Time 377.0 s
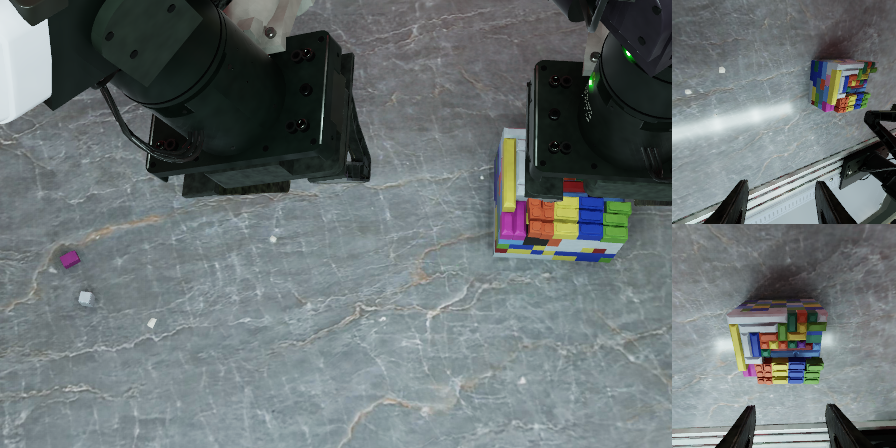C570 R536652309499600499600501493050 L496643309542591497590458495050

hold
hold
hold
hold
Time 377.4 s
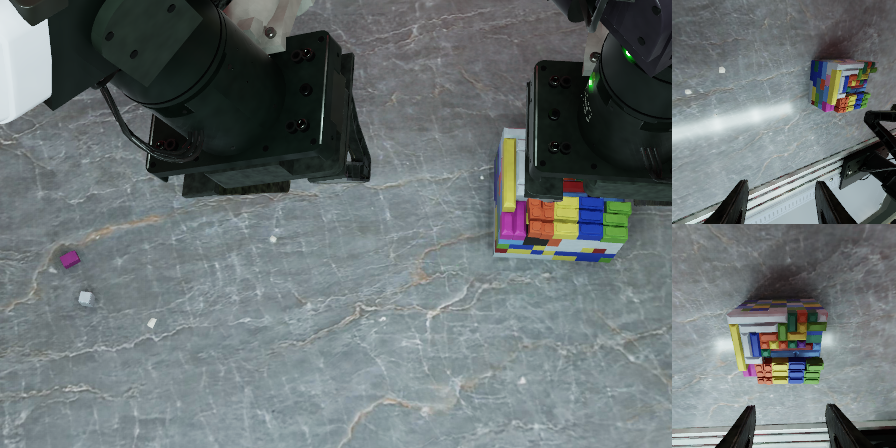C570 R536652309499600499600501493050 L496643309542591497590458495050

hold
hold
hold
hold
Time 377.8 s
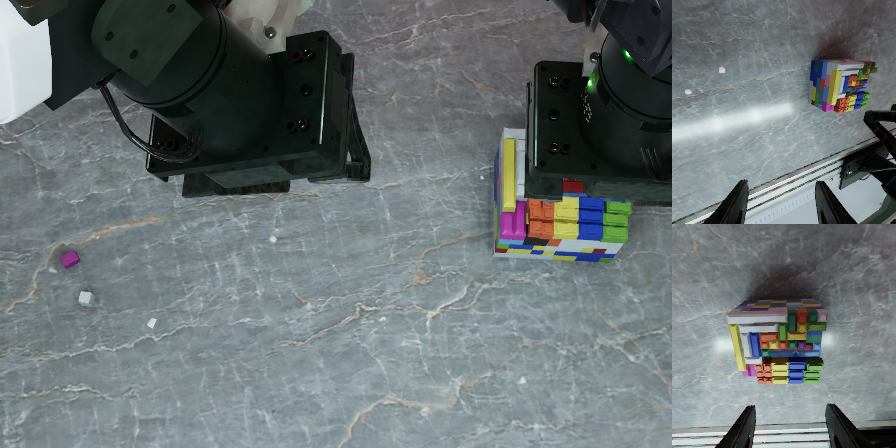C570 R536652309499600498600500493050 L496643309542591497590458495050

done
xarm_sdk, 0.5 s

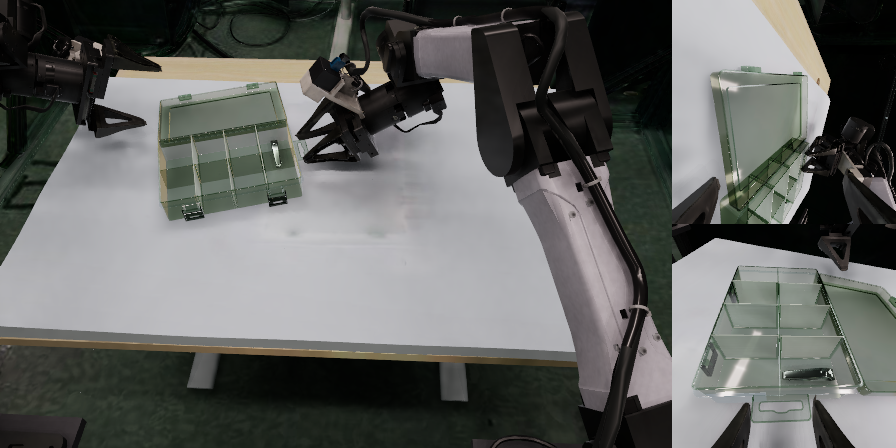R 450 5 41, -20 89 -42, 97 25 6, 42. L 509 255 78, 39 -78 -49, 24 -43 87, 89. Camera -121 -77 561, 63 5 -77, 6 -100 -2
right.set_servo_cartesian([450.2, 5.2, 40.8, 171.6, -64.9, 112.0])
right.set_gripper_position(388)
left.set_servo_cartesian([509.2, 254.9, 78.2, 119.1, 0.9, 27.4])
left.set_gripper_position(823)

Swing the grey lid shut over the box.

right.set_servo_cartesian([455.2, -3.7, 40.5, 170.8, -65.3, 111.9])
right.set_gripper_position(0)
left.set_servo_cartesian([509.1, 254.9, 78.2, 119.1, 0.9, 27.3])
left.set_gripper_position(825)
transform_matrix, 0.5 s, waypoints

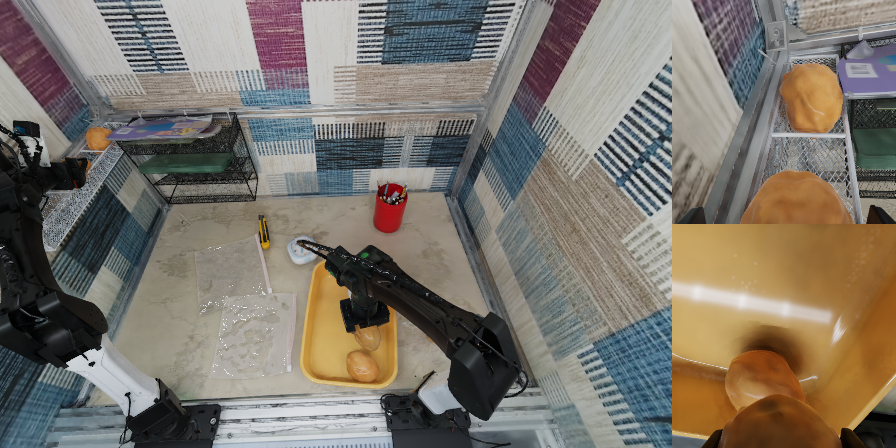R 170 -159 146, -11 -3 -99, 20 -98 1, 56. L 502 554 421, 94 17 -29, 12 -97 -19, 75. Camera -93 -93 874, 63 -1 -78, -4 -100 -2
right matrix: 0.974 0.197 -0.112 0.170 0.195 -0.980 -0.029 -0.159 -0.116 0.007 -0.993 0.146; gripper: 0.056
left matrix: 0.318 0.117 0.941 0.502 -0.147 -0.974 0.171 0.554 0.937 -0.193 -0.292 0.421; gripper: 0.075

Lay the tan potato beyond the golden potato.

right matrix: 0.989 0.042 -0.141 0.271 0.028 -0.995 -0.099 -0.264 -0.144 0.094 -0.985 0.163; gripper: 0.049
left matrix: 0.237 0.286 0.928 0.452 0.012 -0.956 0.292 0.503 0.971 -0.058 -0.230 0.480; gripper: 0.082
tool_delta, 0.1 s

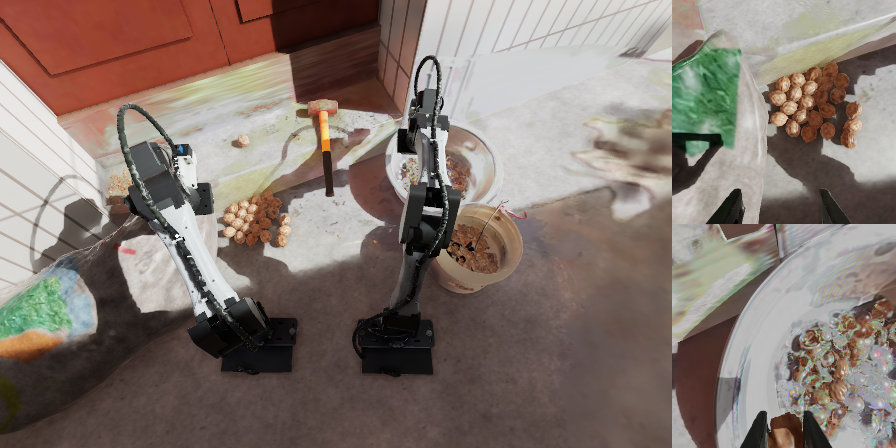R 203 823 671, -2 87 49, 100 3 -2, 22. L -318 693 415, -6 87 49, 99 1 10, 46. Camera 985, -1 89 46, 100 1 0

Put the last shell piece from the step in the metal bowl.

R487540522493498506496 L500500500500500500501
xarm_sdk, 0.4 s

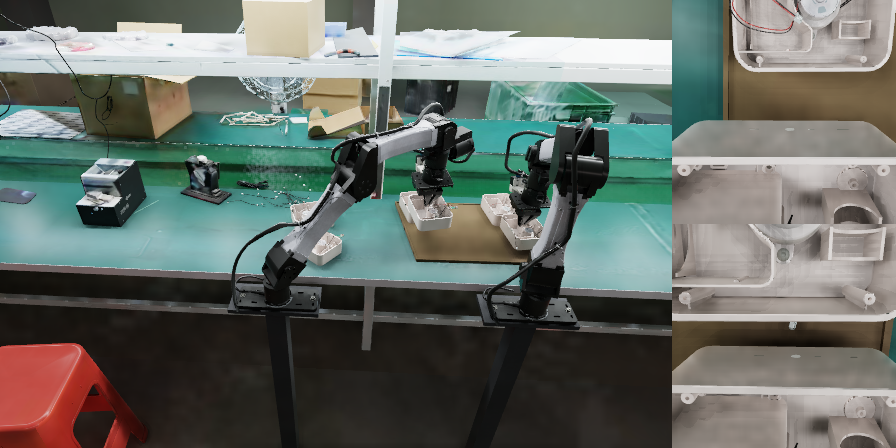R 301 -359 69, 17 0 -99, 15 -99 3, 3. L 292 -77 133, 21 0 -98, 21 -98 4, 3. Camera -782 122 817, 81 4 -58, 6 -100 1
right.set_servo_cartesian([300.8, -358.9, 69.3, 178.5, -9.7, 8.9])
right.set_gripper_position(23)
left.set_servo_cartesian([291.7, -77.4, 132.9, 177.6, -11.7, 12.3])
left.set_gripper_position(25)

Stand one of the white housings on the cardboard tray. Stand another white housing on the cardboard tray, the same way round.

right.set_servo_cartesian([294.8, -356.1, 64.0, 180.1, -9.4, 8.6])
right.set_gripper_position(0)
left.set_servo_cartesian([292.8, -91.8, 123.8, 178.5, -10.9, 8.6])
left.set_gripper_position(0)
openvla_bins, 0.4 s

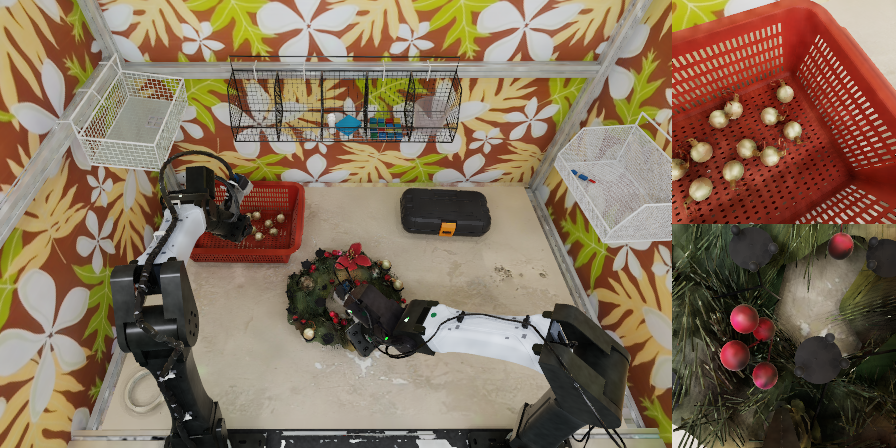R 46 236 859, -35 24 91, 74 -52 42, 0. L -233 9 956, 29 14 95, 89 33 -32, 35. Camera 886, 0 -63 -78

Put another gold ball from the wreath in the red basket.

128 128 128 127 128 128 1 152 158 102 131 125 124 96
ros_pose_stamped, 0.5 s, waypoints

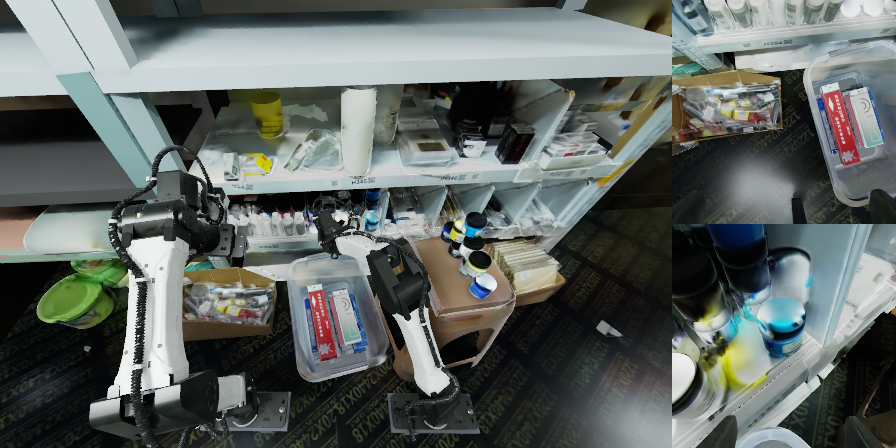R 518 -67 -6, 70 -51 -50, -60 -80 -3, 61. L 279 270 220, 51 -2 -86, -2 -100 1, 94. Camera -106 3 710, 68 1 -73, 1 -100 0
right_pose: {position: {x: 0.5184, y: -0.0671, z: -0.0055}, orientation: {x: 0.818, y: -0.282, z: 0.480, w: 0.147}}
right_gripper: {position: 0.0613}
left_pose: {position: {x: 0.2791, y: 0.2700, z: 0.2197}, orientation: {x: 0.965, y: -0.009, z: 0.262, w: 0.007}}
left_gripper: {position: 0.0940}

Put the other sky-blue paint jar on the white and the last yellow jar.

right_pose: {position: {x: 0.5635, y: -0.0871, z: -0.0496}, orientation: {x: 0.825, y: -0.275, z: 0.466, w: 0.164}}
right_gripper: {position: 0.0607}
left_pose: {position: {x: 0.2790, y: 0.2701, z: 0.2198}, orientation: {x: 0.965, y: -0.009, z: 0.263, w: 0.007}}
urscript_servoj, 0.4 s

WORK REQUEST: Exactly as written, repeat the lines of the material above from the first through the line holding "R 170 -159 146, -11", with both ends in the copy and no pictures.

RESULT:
Time 377.0 s
C570 R536652309499600499600501493050 L496643309542591497590458495050

hold
hold
hold
hold
Time 377.4 s
C570 R536652309499600499600501493050 L496643309542591497590458495050

hold
hold
hold
hold
Time 377.8 s
C570 R536652309499600498600500493050 L496643309542591497590458495050

done
xarm_sdk, 0.5 s

R 450 5 41, -20 89 -42, 97 25 6, 42. L 509 255 78, 39 -78 -49, 24 -43 87, 89. Camera -121 -77 561, 63 5 -77, 6 -100 -2
right.set_servo_cartesian([450.2, 5.2, 40.8, 171.6, -64.9, 112.0])
right.set_gripper_position(388)
left.set_servo_cartesian([509.2, 254.9, 78.2, 119.1, 0.9, 27.4])
left.set_gripper_position(823)

Swing the grey lid shut over the box.

right.set_servo_cartesian([455.2, -3.7, 40.5, 170.8, -65.3, 111.9])
right.set_gripper_position(0)
left.set_servo_cartesian([509.1, 254.9, 78.2, 119.1, 0.9, 27.3])
left.set_gripper_position(825)
transform_matrix, 0.5 s, waypoints

R 170 -159 146, -11 -3 -99, 20 -98 1, 56. L 502 554 421, 94 17 -29, 12 -97 -19, 75. Camera -93 -93 874, 63 -1 -78, -4 -100 -2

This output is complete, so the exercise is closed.